Jakarta — Pemerintah resmi mengeluarkan kebijakan baru dalam bentuk Peraturan Presiden (Perpres) tentang tunjangan khusus bagi dokter spesialis yang bertugas di Daerah Terpencil, Terluar, dan Perbatasan (DTPK). Presiden menerbitkan Perpres tunjangan khusus dokter spesialis di DTPK sebagai bentuk penghargaan dan dukungan atas dedikasi tenaga medis yang bersedia melayani masyarakat di wilayah dengan keterbatasan akses layanan kesehatan.
Perpres Nomor 59 Tahun 2025 ini ditandatangani langsung oleh Presiden Joko Widodo pada akhir Juli 2025 dan mulai berlaku sejak tanggal diundangkan. Dalam regulasi tersebut, dijelaskan bahwa tunjangan khusus dokter spesialis di DTPK diberikan untuk meningkatkan motivasi dan kesejahteraan tenaga medis, serta mendorong pemerataan pelayanan kesehatan di seluruh wilayah Indonesia.
“Penerbitan Perpres tunjangan khusus dokter spesialis di DTPK merupakan langkah konkret pemerintah dalam memperkuat sistem layanan kesehatan nasional, khususnya di wilayah yang selama ini kekurangan tenaga medis spesialis,” kata Menteri Kesehatan Budi Gunadi Sadikin dalam konferensi pers di Jakarta, Senin (4/8).
Besaran tunjangan yang diterima dokter spesialis bervariasi, tergantung pada tingkat kesulitan wilayah penugasan, jarak tempuh, serta fasilitas penunjang yang tersedia. Rata-rata tunjangan bulanan berkisar antara Rp20 juta hingga Rp50 juta, di luar gaji pokok dan insentif lainnya yang diberikan oleh pemerintah daerah.
Presiden terbitkan Perpres tunjangan khusus dokter spesialis di DTPK juga sebagai bentuk komitmen dalam mendukung agenda reformasi kesehatan, sekaligus mengurangi kesenjangan pelayanan antarwilayah. Sejumlah provinsi seperti Papua, Maluku, Nusa Tenggara Timur, dan Kalimantan Utara menjadi prioritas utama dalam implementasi kebijakan ini.

Ketua Ikatan Dokter Indonesia (IDI), dr. Adib Khumaidi, menyambut baik kebijakan tersebut. “Kami mengapresiasi langkah Presiden yang telah menerbitkan Perpres tunjangan khusus dokter spesialis di DTPK. Ini menunjukkan perhatian serius terhadap distribusi tenaga medis yang selama ini belum merata,” ujarnya.
Sementara itu, sejumlah dokter muda menyatakan ketertarikan untuk mendaftar dalam program penugasan ini, terutama karena adanya kepastian tunjangan dan peningkatan fasilitas kerja. Pemerintah juga menyiapkan skema pengawasan dan evaluasi berkala untuk memastikan efektivitas kebijakan tersebut.
Pengamat kebijakan kesehatan dari Universitas Indonesia, Prof. Niken Sari, menilai bahwa perpres ini akan menjadi game changer dalam sistem pelayanan medis di wilayah tertinggal. “Kalau dieksekusi dengan benar, kebijakan ini bisa mempercepat pencapaian tujuan pembangunan kesehatan nasional,” katanya.

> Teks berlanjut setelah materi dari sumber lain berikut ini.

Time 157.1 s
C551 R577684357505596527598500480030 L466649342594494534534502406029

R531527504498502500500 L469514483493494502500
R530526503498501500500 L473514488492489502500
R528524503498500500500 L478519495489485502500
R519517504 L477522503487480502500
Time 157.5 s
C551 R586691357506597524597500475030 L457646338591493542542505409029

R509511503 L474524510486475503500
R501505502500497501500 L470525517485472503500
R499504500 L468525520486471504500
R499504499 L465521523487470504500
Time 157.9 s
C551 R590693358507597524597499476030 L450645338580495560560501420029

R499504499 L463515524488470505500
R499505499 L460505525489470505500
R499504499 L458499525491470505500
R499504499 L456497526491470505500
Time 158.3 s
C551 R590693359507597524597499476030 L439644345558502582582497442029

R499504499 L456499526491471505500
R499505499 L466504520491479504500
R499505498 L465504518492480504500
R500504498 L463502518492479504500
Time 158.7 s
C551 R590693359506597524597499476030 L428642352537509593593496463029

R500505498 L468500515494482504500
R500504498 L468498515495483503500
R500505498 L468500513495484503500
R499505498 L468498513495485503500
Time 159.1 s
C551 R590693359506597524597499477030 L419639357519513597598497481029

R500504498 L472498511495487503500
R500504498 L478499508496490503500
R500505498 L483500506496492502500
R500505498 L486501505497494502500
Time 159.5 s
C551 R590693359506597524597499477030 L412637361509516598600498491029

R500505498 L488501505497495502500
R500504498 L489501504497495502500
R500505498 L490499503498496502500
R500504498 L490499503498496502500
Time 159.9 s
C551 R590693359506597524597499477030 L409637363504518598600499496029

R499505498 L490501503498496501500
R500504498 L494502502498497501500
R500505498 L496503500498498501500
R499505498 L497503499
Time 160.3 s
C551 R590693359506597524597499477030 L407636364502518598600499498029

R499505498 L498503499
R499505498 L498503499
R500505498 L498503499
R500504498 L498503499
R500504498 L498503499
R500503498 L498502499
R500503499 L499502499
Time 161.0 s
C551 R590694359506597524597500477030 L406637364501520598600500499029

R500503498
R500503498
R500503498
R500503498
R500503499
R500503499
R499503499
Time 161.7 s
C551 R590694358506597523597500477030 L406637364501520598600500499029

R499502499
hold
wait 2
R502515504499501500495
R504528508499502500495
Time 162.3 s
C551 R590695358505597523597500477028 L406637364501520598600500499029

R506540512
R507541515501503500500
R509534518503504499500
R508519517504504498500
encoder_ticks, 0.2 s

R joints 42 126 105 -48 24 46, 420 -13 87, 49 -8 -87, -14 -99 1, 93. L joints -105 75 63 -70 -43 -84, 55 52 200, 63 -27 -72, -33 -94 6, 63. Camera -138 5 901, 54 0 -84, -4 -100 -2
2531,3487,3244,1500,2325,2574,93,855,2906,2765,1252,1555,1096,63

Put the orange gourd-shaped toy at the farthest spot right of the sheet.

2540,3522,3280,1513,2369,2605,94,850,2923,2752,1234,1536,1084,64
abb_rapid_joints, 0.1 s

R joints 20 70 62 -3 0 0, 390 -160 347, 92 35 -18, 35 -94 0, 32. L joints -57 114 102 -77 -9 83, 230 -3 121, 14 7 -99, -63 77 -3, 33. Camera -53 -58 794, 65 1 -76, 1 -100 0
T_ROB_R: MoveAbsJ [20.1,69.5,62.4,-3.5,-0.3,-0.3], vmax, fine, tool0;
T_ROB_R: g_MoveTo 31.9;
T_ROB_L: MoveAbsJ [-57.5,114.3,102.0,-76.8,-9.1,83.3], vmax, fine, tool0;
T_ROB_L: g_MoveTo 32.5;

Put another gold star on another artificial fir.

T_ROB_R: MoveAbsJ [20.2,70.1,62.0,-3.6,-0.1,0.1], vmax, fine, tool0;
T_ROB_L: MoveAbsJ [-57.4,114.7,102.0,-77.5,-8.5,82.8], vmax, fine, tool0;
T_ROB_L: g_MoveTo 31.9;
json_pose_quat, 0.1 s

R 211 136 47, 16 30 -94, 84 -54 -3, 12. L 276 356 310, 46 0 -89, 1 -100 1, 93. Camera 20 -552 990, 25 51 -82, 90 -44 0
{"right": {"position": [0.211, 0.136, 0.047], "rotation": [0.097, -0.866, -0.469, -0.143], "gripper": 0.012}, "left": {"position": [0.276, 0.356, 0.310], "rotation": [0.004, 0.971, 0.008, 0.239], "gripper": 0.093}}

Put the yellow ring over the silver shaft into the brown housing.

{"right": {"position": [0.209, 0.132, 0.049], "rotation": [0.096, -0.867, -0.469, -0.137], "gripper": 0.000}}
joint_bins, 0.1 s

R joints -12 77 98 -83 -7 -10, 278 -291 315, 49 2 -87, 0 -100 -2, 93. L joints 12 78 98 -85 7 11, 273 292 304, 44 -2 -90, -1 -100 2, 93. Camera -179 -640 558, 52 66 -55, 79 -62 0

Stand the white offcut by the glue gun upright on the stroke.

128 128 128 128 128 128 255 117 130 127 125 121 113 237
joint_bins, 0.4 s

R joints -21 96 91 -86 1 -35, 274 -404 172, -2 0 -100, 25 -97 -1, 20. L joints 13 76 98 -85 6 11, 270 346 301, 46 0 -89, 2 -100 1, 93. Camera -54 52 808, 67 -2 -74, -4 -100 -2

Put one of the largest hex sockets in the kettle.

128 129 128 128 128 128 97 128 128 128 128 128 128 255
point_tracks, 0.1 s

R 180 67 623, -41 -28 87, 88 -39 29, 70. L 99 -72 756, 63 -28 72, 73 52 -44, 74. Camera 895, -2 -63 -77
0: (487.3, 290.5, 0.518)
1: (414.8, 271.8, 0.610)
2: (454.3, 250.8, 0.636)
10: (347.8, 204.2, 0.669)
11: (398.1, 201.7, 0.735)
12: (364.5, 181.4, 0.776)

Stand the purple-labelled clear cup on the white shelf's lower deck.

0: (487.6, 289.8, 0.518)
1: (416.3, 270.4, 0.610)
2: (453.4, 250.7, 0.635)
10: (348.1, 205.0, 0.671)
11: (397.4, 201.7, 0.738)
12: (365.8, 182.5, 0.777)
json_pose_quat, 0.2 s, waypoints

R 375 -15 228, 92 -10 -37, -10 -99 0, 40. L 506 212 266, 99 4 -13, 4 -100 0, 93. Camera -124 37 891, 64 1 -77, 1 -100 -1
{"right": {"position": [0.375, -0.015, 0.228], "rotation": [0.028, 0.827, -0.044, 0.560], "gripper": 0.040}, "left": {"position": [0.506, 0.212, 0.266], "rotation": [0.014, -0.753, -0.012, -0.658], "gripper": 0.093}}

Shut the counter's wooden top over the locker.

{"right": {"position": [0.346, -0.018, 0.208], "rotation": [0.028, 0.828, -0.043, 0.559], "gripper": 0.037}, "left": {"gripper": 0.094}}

Dengan Presiden terbitkan Perpres tunjangan khusus dokter spesialis di DTPK, diharapkan tidak ada lagi kesenjangan akut dalam akses layanan kesehatan antara wilayah barat dan timur Indonesia. Untuk informasi lengkap dan detail peraturan, pembaca dapat mengakses situs resmi www.gelanggangnews.com.